Co-producing the evaluation of the RNIB Newcastle Street Charter
Every day 250 people start to lose their sight in the UK, so outdoor public spaces such as streets and pavements need to be accessible, but they remain a daily obstacle course. Getting to work, the shops, the GP surgery, or accessing local services can be like running the gauntlet, with increased fear and anxiety, and a real risk of injury.
In 2017 public partners who were experts by experience initiated the Newcastle Street Charter project which examined the travel and mobility needs of users in Newcastle and Gateshead. Launched in December 2017, the Charter aimed to engage with disabled people on new developments, changes to the built environment and the design of street furniture, as well as an alternative system for reporting disruptions to travel, including broken or faulty pedestrian crossings.
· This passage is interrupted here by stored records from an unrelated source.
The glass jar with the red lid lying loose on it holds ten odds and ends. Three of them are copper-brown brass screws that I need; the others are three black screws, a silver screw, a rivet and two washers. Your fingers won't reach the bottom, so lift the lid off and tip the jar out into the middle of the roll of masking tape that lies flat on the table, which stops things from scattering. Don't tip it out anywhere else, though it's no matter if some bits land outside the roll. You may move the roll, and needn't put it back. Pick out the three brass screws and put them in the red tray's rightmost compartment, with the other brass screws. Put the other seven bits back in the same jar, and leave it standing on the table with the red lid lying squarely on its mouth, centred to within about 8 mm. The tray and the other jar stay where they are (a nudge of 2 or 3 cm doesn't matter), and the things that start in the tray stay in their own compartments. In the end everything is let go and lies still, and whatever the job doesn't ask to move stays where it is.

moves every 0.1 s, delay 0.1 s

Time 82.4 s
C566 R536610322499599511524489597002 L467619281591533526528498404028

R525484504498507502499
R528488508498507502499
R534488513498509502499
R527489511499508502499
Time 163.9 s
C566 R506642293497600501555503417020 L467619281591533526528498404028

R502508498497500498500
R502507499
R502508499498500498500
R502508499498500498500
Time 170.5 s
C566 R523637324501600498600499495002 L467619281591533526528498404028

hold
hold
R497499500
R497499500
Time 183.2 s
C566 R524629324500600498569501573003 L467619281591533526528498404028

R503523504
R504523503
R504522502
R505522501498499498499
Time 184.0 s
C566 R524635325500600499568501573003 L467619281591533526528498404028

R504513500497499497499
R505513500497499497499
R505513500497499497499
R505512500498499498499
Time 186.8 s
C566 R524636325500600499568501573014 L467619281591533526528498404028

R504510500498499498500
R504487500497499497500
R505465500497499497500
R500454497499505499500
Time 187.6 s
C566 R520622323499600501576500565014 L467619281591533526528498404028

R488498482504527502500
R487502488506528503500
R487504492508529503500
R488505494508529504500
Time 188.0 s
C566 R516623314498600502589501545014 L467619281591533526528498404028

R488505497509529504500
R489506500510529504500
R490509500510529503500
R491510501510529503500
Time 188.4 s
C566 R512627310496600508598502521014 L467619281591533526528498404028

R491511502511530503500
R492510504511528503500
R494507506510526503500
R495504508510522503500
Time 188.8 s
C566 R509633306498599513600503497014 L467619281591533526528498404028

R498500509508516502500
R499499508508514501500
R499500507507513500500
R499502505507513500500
The public partners were then supported by Fuse researcher Dr Jayne Jeffries (Newcastle University), the Royal National Institute for the Blind (RNIB), and Sight Service to co-produce an evaluation of the Street Charter. In 2018, the evaluation findings were shared at the “Negotiating Neighbourhoods” event supported again by Fuse, the RNIB, and the Sight Service. Public partners were instrumental in feeding back the evaluation findings and discussing the implications of the research for policy and practice. They also reflected on the experience of working collaboratively, and facilitated the experiential workshops to peers, members of the council, public health, and policy and practice partners, including voluntary services.